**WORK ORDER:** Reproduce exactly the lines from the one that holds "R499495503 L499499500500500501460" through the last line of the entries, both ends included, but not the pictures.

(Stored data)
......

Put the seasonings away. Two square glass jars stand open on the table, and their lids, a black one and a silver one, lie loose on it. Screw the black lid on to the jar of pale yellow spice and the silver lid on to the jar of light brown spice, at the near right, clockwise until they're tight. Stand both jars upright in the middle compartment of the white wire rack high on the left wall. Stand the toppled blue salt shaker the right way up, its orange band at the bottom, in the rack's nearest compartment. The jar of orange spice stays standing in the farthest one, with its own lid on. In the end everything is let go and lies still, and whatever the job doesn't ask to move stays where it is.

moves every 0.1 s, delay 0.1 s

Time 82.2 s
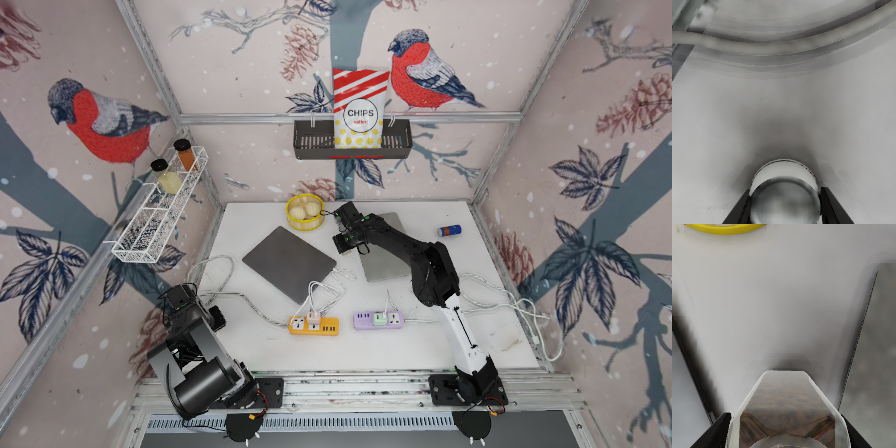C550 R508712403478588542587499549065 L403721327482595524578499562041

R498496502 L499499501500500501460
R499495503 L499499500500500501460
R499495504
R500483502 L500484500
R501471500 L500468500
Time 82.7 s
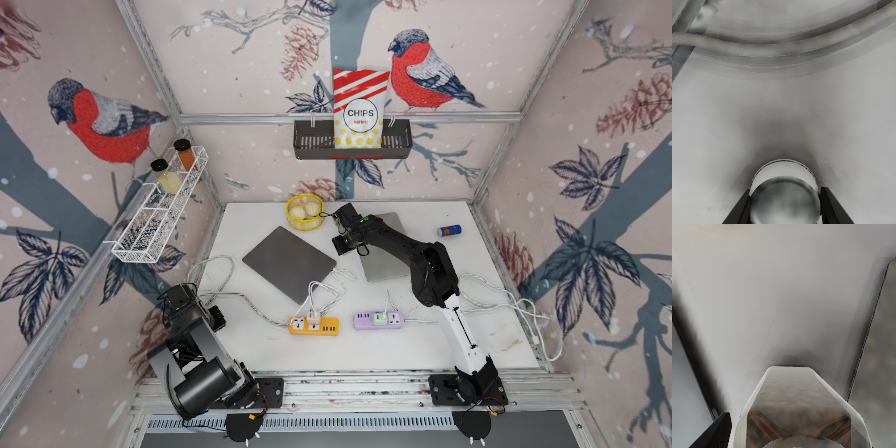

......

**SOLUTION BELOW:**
R499495503 L499499500500500501460
R499495504
R500483502 L500484500
R501471500 L500468500
Time 82.7 s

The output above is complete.